Ce contrôle devra être réalisé par un « organisme tiers indépendant » accrédité par le COFRAC ou tout autre organisme équivalent, partie à l’accord de reconnaissance multilatéral établi par la coordination européenne des organismes d’accréditation. C’est l’organe en charge de la gestion qui devra le désigner. Directeurs généraux, PDG, présidents ou encore gérants auront donc la main sur la nomination de celui-ci et devront le choisir avec soin, spécialement au regard des éventuels coûts que cela peut engendrer pour l’entreprise, tant financier qu’en terme de communication interne ou externe.

Du point de vue de la durée, la mission de cet organisme s’étend par défaut sur une durée de six exercices. S’agissant d’une disposition supplétive, il est envisageable de l’étendre ou de la raccourcir pour mieux l’accorder aux cycles de la vie de l’entreprise qui y aura recours. Ce mandant n’est renouvelable qu’une fois pour une durée maximale de douze exercices, disposition cette fois-ci impérative du décret.

Tous les deux ans, l’organisme procède à un contrôle des objectifs que s’est assignée la société et rend un rapport à cet effet qui sera publié sur le site internet de la société le cas échéant. Classiquement, ce rapport est joint au rapport annuel de gestion pour que les associés en débattent lors de leur assemblée ou équivalent annuel dans les SAS. Il est précisé que le premier rapport sera établi au bout de 18 mois au plus tard pour les sociétés de plus de cinquante salariés et 24 mois au plus tard pour les sociétés moins importantes en effectifs. Le législateur, conscient de la logistique que cela engendre, a souhaité distinguer selon la taille de l’entité concernée.

Savoureuse ironie, alors que la loi PACTE a entendu réduire le périmètre du recours aux commissaires aux comptes, le décret s’inspire clairement des dispositions applicables à ces derniers pour réaliser leurs missions. Commissaires aux comptes et autres professions du droit auraient d’ailleurs tout intérêt à s’emparer de la question en sollicitant les agréments nécessaires auprès du COFRAC afin d’intégrer un marché promis à un fort développement.

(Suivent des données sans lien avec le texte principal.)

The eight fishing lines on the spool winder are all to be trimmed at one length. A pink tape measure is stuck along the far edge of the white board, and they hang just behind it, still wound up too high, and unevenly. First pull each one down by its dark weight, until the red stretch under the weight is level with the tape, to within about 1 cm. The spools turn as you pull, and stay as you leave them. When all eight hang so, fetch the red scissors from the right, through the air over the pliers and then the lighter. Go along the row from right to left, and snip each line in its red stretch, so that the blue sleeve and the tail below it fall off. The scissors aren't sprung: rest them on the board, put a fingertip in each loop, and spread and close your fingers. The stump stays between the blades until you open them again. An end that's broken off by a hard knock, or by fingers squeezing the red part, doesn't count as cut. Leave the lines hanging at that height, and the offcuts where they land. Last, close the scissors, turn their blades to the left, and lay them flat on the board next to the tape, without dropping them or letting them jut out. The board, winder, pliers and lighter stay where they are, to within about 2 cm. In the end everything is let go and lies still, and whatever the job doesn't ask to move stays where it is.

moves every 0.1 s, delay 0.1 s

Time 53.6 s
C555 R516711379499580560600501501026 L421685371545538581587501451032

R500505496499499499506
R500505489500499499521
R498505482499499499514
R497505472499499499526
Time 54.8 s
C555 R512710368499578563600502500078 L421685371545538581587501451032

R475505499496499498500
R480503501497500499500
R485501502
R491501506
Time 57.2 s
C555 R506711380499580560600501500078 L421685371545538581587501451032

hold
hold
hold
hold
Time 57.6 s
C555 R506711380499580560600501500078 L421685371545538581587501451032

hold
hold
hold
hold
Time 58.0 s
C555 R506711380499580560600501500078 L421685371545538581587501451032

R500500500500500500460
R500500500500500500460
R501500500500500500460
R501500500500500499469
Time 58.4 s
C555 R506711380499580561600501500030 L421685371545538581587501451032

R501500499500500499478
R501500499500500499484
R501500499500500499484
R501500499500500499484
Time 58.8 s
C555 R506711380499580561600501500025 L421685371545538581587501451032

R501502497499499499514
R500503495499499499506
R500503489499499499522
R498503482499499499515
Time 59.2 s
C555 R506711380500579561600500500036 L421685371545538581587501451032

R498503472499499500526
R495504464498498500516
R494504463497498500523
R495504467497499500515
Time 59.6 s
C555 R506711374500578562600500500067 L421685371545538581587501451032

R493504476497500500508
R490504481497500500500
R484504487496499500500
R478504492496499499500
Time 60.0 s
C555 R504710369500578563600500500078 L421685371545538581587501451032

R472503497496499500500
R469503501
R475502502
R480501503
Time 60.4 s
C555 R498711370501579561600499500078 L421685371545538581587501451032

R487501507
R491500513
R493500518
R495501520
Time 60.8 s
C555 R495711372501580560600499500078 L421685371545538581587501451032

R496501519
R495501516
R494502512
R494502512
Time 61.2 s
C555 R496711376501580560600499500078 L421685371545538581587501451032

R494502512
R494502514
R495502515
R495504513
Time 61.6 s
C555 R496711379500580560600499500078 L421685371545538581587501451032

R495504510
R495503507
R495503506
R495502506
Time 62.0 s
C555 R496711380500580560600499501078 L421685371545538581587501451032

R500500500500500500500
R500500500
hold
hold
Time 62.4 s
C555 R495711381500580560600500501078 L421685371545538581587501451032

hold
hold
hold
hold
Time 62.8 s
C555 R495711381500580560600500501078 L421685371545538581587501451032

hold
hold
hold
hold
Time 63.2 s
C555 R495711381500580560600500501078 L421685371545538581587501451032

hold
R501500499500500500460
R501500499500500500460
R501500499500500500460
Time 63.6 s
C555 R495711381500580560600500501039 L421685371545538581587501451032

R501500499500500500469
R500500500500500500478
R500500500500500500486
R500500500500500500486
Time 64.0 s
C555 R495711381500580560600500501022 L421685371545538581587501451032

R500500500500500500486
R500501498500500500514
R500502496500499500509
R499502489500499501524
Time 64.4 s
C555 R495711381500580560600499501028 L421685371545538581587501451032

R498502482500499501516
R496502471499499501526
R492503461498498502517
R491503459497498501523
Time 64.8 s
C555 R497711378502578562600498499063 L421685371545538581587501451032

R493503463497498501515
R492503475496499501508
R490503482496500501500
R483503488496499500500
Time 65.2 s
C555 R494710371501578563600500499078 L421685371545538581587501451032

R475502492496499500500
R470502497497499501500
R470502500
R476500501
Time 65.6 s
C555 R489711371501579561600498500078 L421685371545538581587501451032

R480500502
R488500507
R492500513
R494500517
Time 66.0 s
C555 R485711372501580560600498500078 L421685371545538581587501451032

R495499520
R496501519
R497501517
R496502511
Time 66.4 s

Il est ainsi expressément renvoyé à l’article L.822-11-3 du Code de commerce s’agissant de la prévention des conflits d’intérêts susceptibles de toucher l’organisme tiers indépendant. Or, cet article régit les conflits d’intérêts applicables à la profession de commissaire aux comptes et les principes de solution fixés par celui-ci ont vocation à être transposés tels quels à ces entités : liens familiaux ou capitalistiques seront donc à surveiller de près.

De même, les durées de mission prévues sont celles qui étaient prévues pour les commissaires aux comptes et les formules employées sur la possibilité de procéder à toute vérification sur place estimées utiles sont très proches dans leur esprit. Néanmoins, une limite s’impose d’emblée : ils ne pourront accéder aux éventuels filiales de la société contrôlée qu’avec leur accord, ce qui, en pratique permettra de limiter le périmètre de leurs contrôles. A terme, il n’est pas impossible de penser que le législateur viendra amender ce dispositif en prévoyant l’équivalent du délit d’entrave aux missions de contrôle du commissaire aux comptes.
Le dispositif des sociétés à mission est enfin complet, il est temps maintenant pour les professions règlementées de s’approprier celui-ci afin d’étoffer leur gamme de services et de suivre cette lame de fond qu’est la RSE.